More than 600,000 veterans will go without health insurance next year unless 19 states stop holding out against expanding Medicaid, researchers say.
Veterans Day Parade in New York City
Veterans, soldiers, their families and others march in the annual the Veteran's Day Parade along Manhattan's Fifth Avenue in New York City, United States on November 11, 2015.Anadolu via Getty Images file

More than 600,000 veterans will go without health insurance next year unless 19 states stop holding out against expanding Medicaid, researchers said Wednesday.

Even with Medicaid expansion, hundreds of thousands of vets are going to go without a way to pay for medical care, the report from the left-leaning Urban Institute finds.

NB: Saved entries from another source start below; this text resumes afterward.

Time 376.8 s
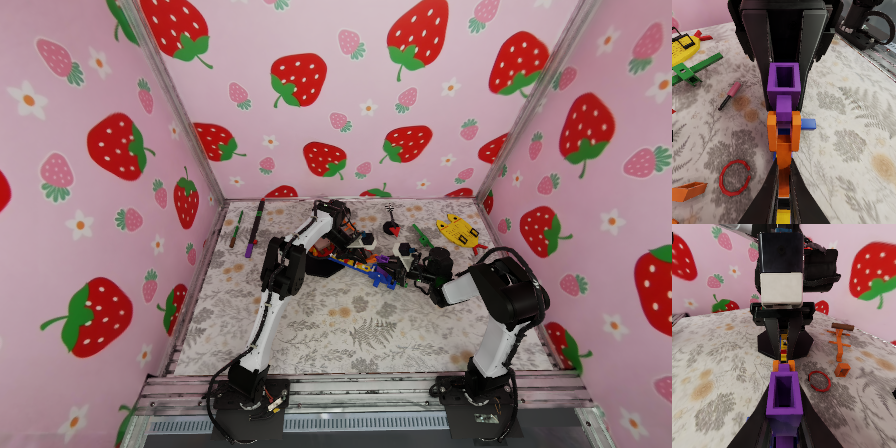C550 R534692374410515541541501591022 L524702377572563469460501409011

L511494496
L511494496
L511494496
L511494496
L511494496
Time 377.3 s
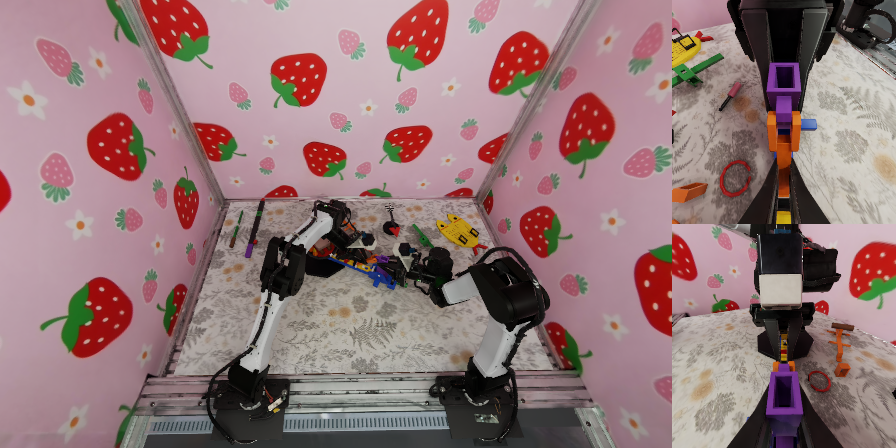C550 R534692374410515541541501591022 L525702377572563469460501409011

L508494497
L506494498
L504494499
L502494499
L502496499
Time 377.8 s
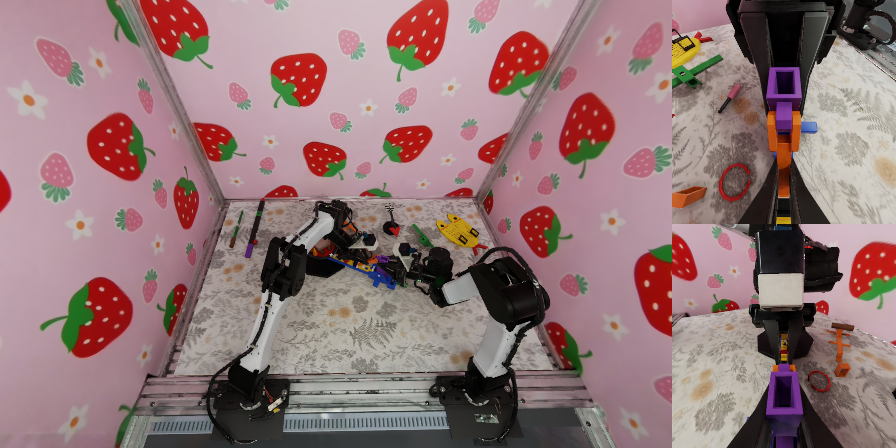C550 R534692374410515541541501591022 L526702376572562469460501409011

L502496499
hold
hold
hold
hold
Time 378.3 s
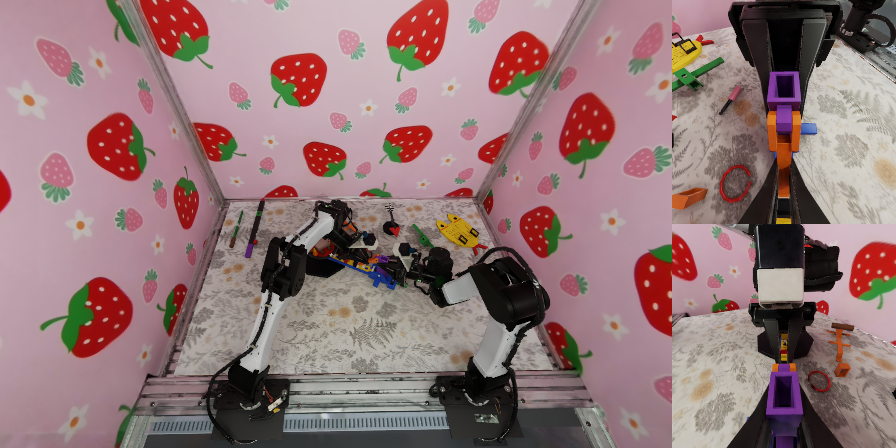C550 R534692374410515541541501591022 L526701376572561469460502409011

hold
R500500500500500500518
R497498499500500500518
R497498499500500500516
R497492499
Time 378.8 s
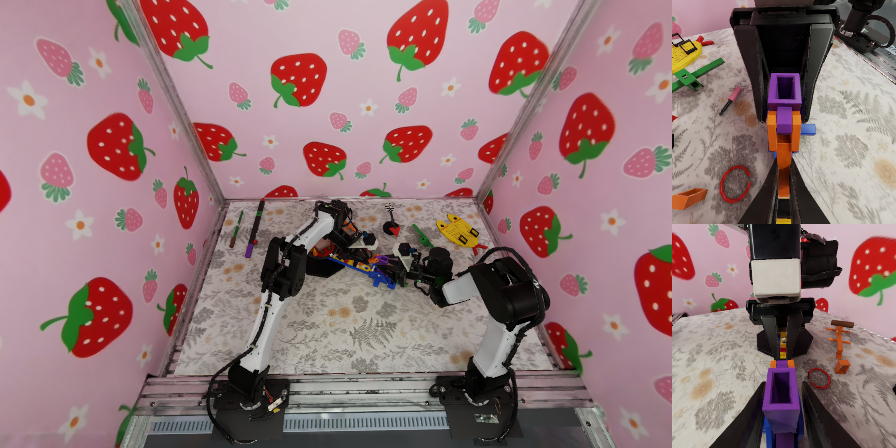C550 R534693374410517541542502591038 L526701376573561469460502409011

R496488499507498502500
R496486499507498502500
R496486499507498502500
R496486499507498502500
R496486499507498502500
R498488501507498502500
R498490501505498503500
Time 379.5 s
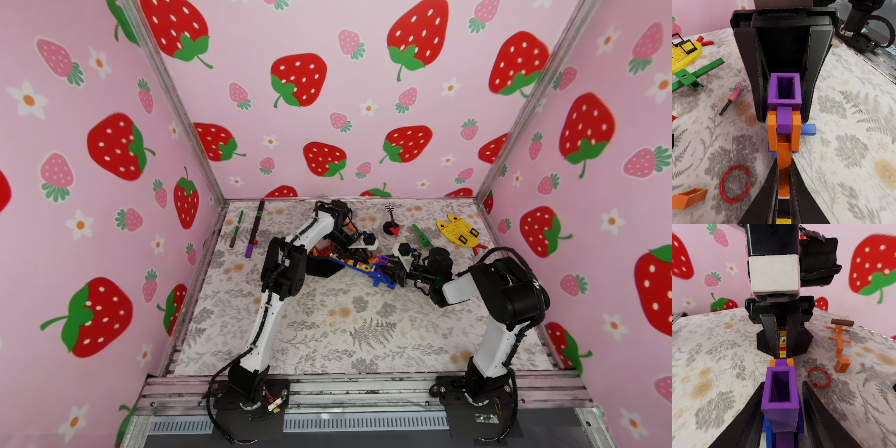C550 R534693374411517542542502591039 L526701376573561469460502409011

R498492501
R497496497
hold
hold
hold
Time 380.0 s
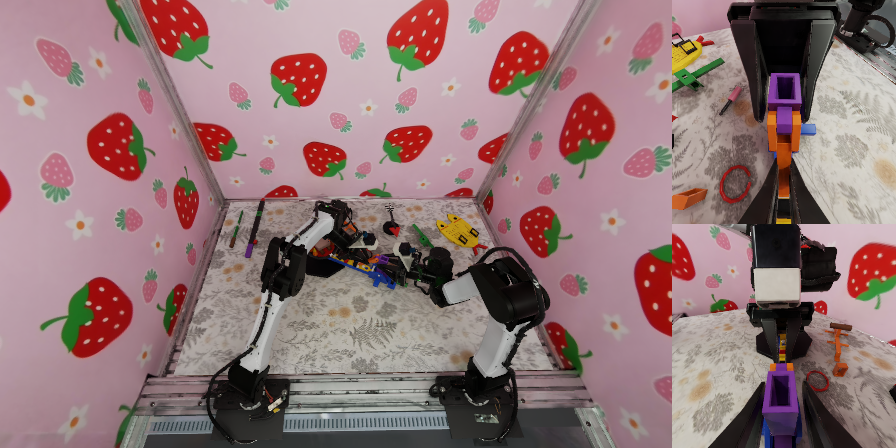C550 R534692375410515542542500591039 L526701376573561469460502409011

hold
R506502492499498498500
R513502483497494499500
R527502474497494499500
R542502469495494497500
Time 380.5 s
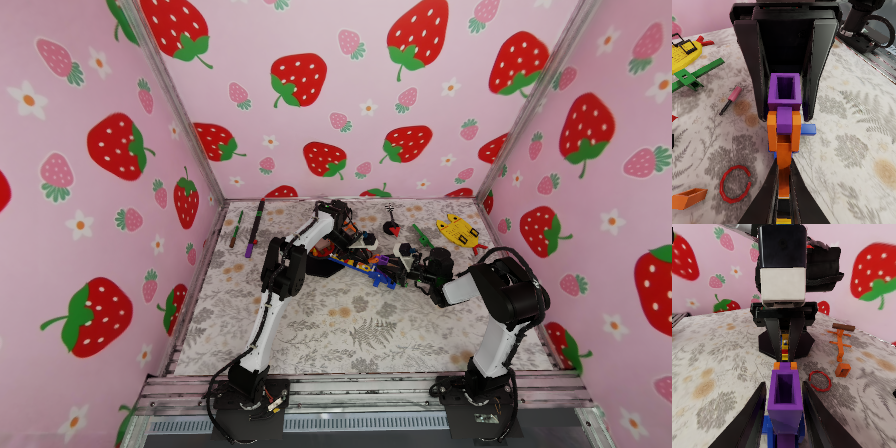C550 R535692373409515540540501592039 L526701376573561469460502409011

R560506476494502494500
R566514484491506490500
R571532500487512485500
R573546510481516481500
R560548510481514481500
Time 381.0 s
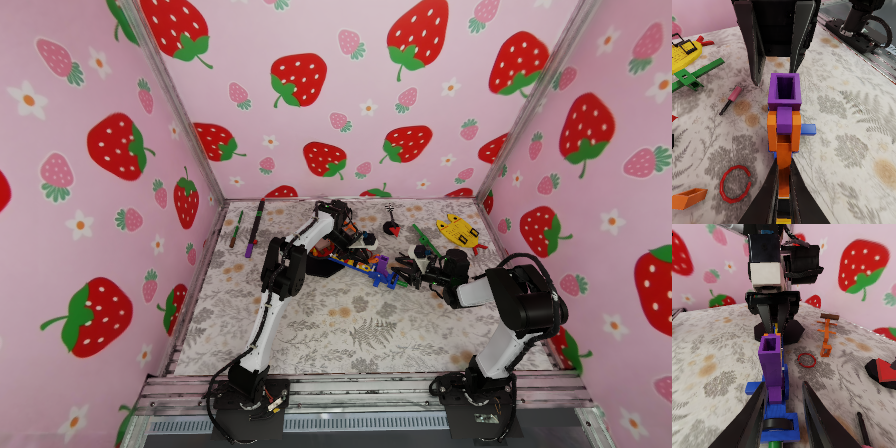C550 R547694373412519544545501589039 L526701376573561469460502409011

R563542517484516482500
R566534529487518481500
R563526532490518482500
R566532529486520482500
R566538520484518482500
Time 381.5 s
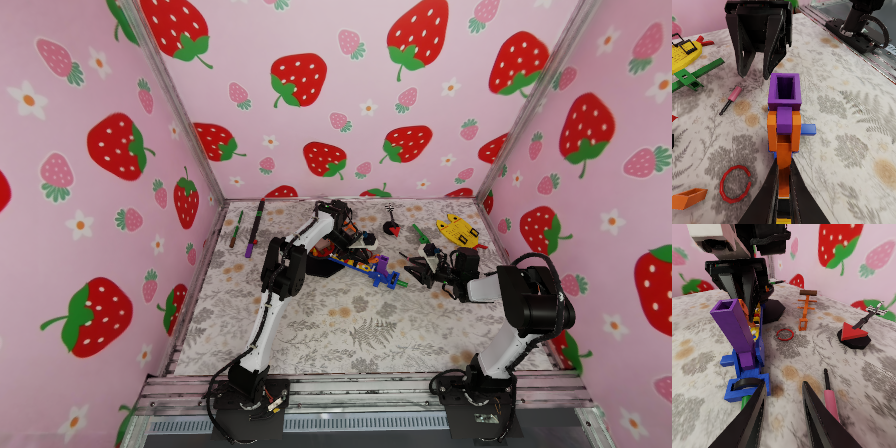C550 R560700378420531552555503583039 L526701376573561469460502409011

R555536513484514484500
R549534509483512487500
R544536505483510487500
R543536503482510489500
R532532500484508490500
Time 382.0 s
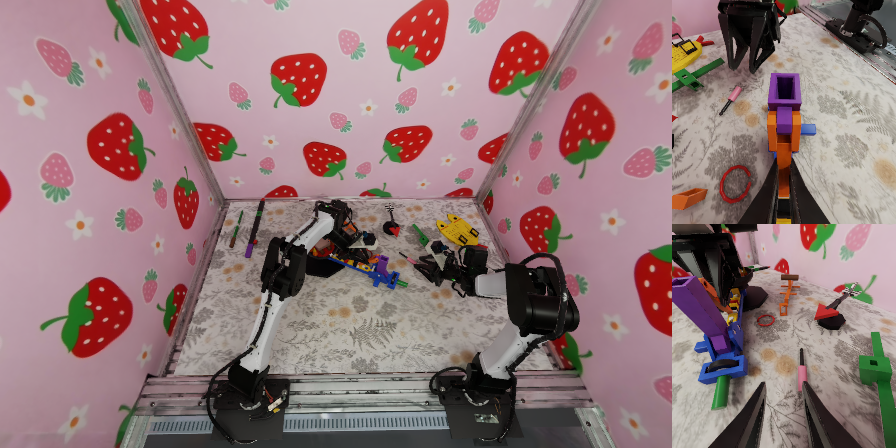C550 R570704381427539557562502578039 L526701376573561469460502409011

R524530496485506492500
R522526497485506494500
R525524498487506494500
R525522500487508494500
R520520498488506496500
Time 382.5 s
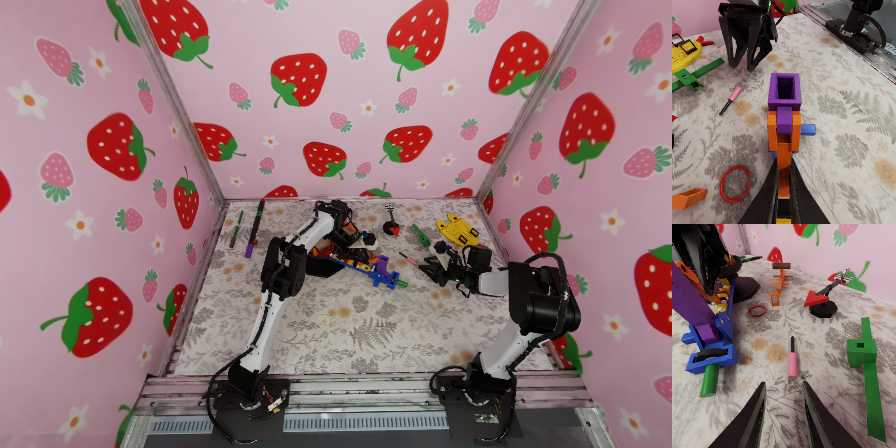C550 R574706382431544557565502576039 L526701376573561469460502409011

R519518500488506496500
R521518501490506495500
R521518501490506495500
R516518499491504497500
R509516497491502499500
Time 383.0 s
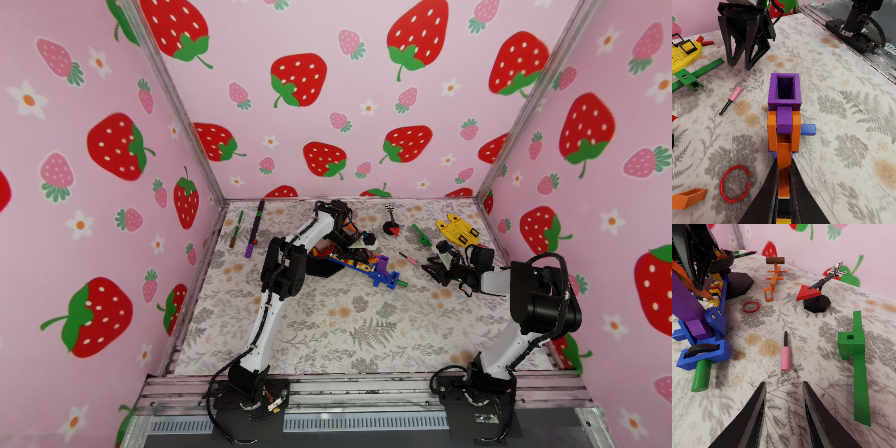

But 327,000 of those who will go without health insurance live in the 19 states -- all with Republican governors -- that have not expanded Medicaid, the researchers said.

It finds more than 120,000 of these fall into the so-called “Medicaid gap” — they are not poor enough to qualify for Medicaid, but they make too much money to qualify for federal subsidies to buy health insurance on the Obamacare exchanges.

And they don’t all get or qualify for care by the Department of Veterans Affairs.

Some uninsured veterans may qualify for VA care, but not all take up the available coverage or meet the eligibility requirements, which are based on service-connected disability status, veteran discharge status, income, and other factors,” the report reads.

That's still down from 2014, when more than 700,000 veterans went without health insurance, the report found.

“If Medicaid expansion decisions do not change between now and 2017, we project that approximately 604,000 veterans will be uninsured in 2017 and that 54 percent will be living in states that have yet to expand Medicaid,” the Urban Institute report reads.

Even in states that have expanded Medicaid, 84,000 veterans will fall into the coverage gap, the report found. But there are many more in states that still restrict who can get Medicaid.

"The number of veterans in the assistance gap varies across the selected states, from a projected 8,000 in Virginia to more than 20,000 in Texas and Florida," the report reads.

The 2010 Affordable Care Act was designed to get health insurance to more people in part by creating online exchanges where people could buy health insurance and, often, get federal subsidies to help pay for the premiums.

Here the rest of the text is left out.